According to Sears, the key is to plow that money back into programs that further improve post-release services. "If you reinvest the savings, I think you'll have better public safety outcomes," he said. "If you fail to reduce the savings, then I think you won't."

The Senate Judiciary Committee expects to begin drafting legislation on Friday that will incorporate the Justice Center's recommendations, Sears said, and approve it by the end of next week.

Rep. Alice Emmons (D-Springfield), who chairs the House Corrections and Institutions Committee, said she looks forward to taking up the Senate bill later this session. “At this point in time I really want to see more of the language, but I think they’ve come in with some real feasible alternatives and suggestions to look at,” she said.

Though several members of the Scott administration took part in the Justice Reinvestment process, the governor has yet to review its recommendations, according to his spokesperson, Rebecca Kelley.

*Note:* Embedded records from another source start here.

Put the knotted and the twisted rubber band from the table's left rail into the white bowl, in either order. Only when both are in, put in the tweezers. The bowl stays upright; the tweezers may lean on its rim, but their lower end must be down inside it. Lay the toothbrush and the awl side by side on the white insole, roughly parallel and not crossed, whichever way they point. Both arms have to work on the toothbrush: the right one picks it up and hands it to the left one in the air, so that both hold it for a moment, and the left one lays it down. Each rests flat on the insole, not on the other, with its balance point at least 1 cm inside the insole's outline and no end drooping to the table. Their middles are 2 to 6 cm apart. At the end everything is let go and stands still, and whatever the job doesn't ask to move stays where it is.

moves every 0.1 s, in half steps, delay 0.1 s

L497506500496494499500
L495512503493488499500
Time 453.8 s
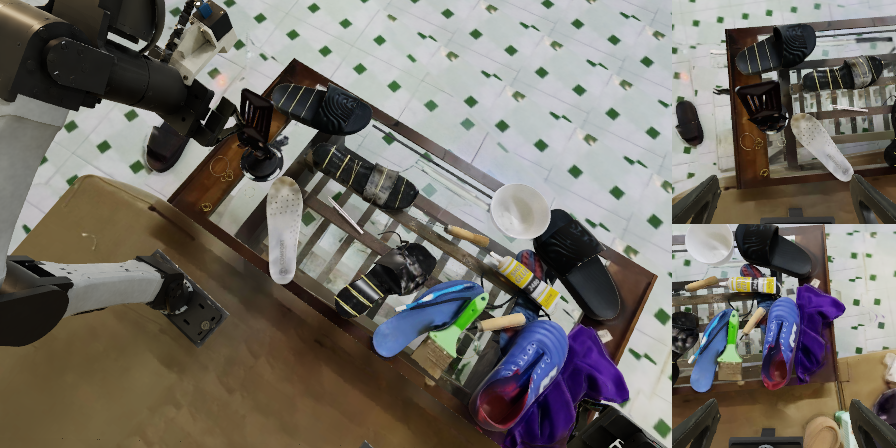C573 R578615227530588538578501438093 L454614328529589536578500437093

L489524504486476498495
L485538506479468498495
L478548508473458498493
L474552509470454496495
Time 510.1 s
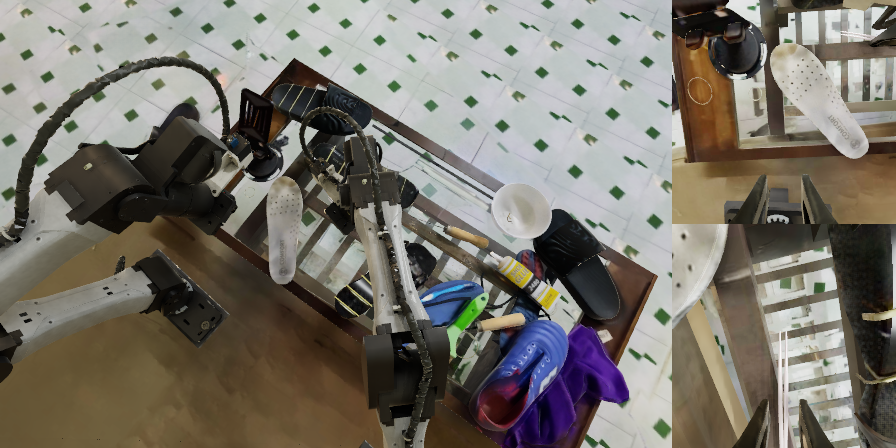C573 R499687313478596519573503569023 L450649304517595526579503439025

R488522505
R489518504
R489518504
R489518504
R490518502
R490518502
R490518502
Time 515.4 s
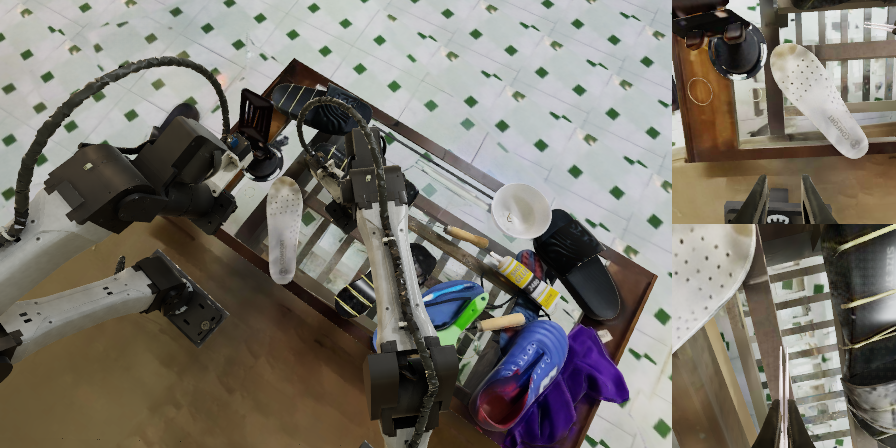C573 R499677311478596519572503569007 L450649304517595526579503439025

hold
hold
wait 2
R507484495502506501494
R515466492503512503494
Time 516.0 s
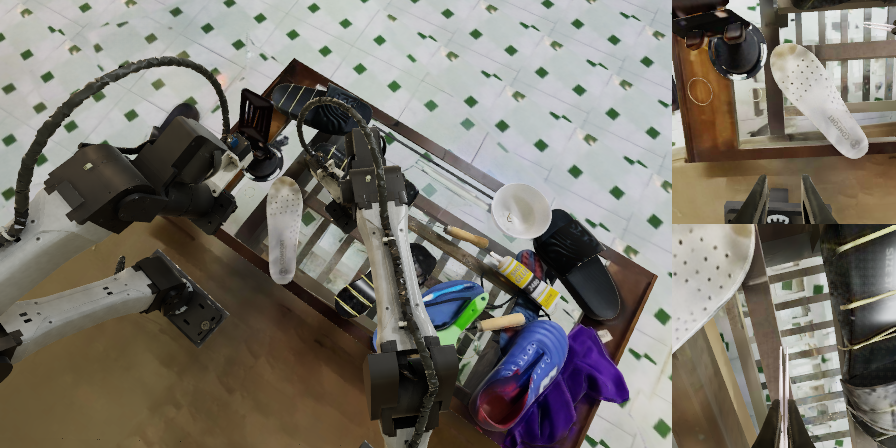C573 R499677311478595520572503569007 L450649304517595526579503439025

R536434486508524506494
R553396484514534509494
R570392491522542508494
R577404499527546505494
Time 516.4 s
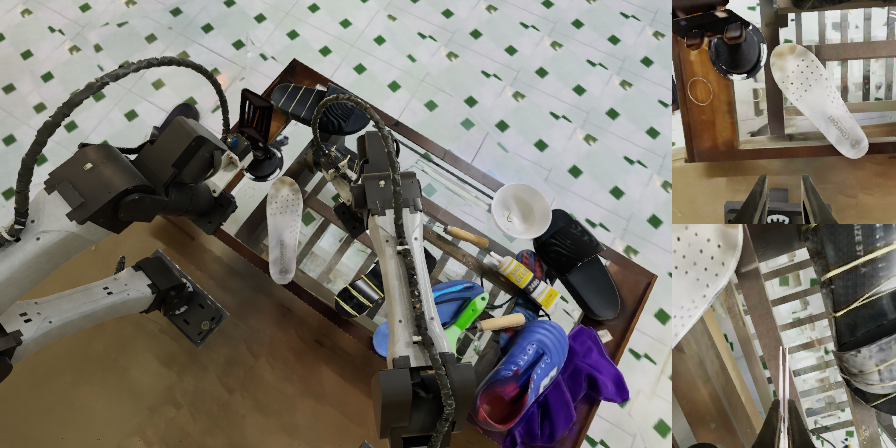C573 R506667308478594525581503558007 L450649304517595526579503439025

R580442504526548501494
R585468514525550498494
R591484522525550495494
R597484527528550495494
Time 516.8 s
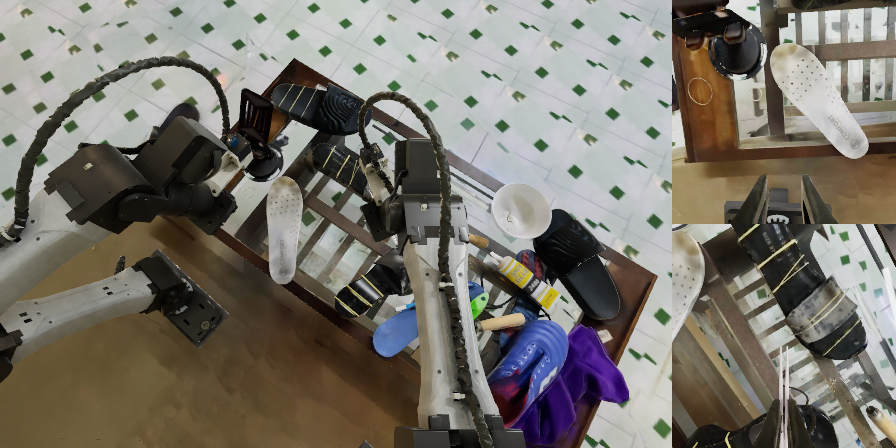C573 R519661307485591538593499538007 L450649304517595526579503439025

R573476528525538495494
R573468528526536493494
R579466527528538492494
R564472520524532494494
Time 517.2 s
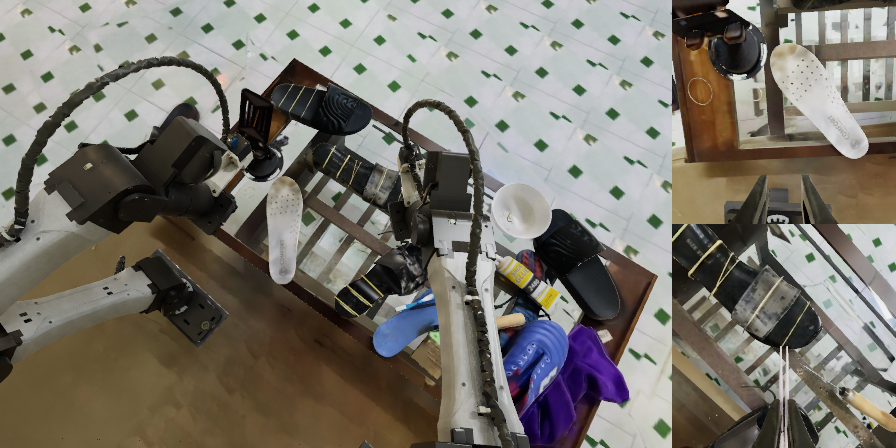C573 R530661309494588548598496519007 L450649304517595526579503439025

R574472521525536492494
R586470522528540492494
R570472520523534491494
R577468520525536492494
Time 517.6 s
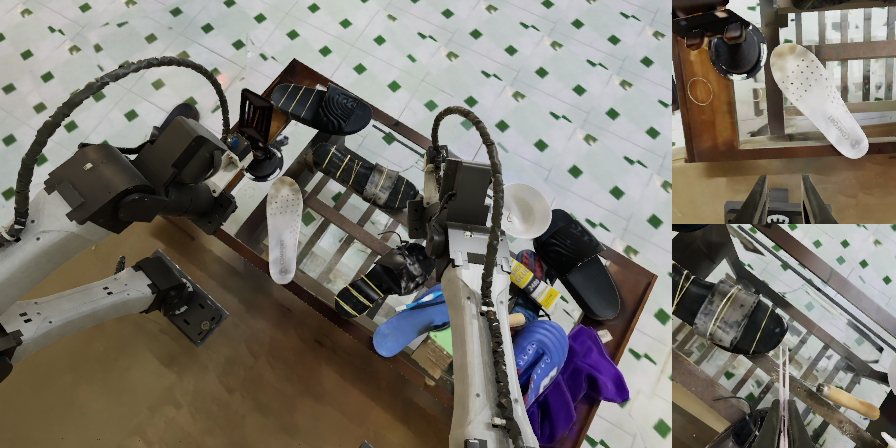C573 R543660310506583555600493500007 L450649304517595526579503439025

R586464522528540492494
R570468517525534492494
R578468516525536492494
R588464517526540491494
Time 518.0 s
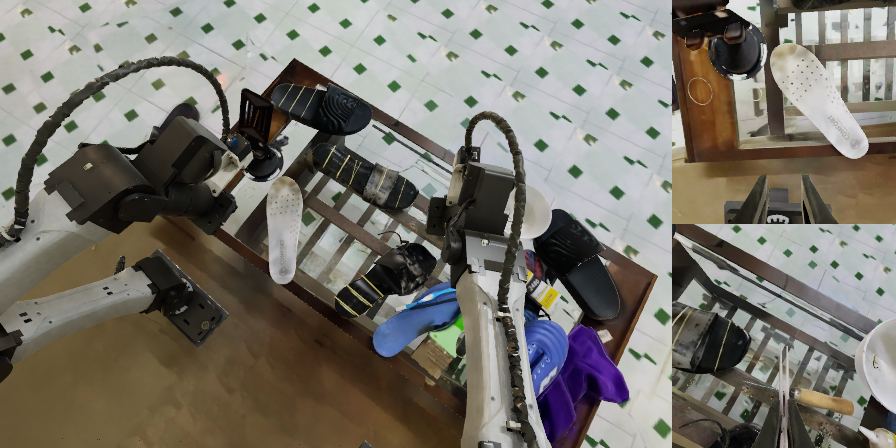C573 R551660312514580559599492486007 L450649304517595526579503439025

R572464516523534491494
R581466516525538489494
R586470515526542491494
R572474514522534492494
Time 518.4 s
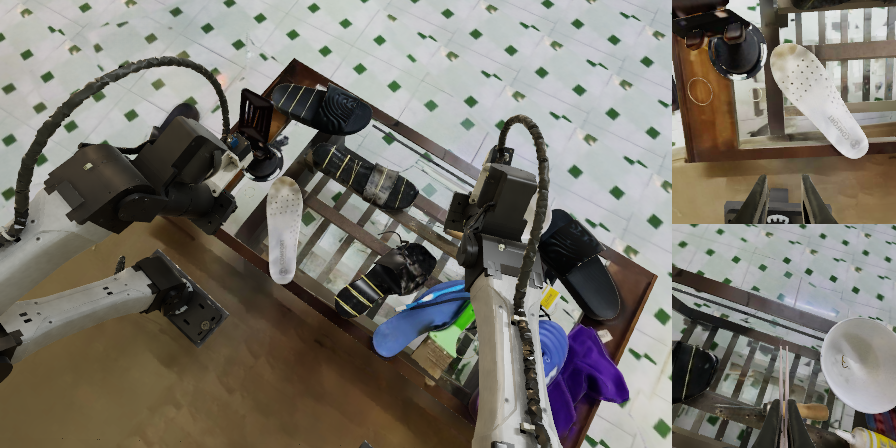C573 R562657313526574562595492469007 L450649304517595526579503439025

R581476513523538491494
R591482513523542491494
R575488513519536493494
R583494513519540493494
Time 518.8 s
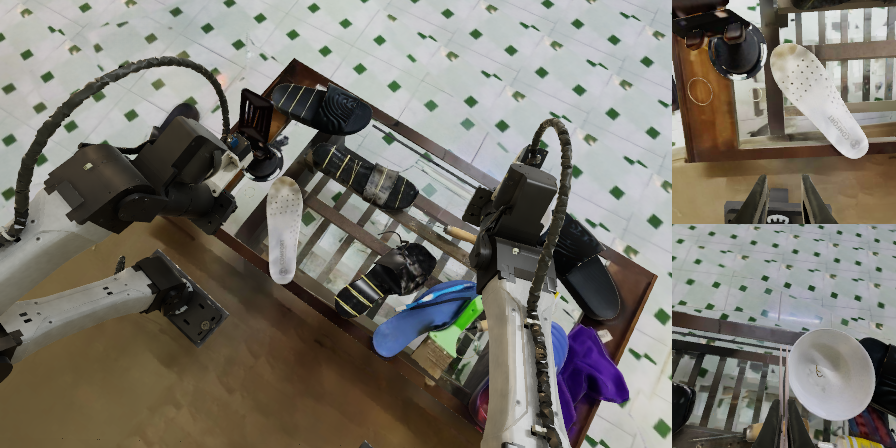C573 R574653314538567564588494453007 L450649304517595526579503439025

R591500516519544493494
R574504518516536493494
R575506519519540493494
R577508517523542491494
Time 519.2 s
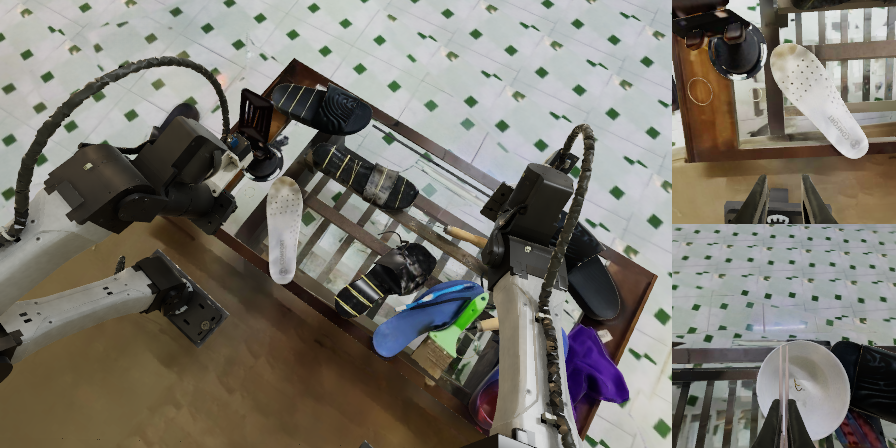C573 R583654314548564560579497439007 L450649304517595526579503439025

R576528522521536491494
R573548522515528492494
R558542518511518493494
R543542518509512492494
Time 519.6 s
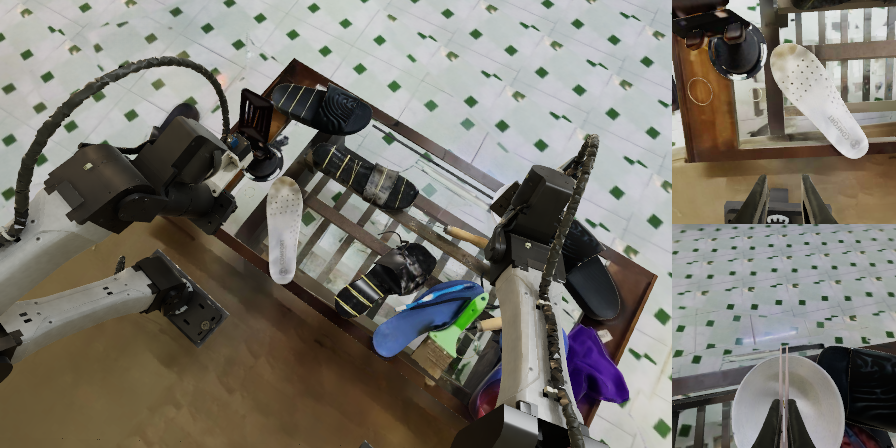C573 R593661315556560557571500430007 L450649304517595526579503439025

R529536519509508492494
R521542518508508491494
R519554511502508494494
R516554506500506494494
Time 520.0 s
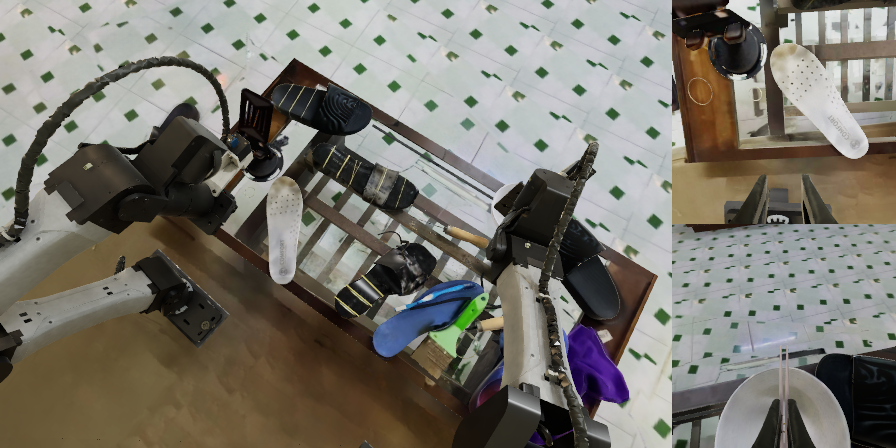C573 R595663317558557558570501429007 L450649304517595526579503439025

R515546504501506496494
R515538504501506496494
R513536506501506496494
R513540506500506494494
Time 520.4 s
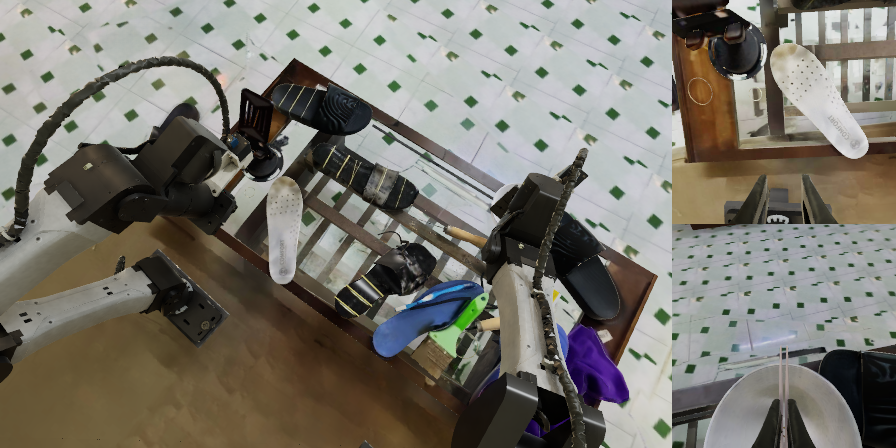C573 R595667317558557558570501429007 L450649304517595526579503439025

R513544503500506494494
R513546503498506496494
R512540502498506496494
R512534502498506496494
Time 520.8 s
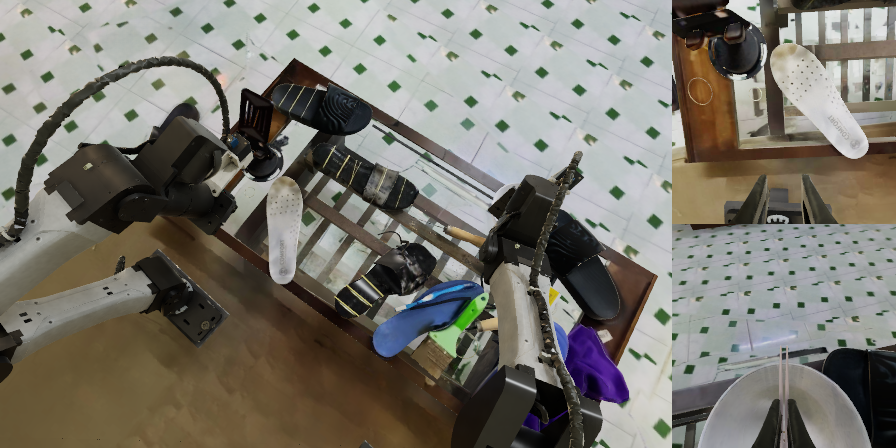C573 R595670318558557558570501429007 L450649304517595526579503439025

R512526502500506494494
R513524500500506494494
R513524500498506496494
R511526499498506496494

Some criminal justice reform groups hope the legislature will consider measures beyond what the Justice Center recommended. James Lyall, executive director of the ACLU of Vermont, said he understands why Justice Reinvestment II focused on community supervision program.

“It’s important, however, to recognize that this report doesn’t address other critically needed reforms — like sentencing, bail and greater prosecutor accountability — that could further reduce the number of people in our prisons and improve outcomes for our communities,” Lyall said.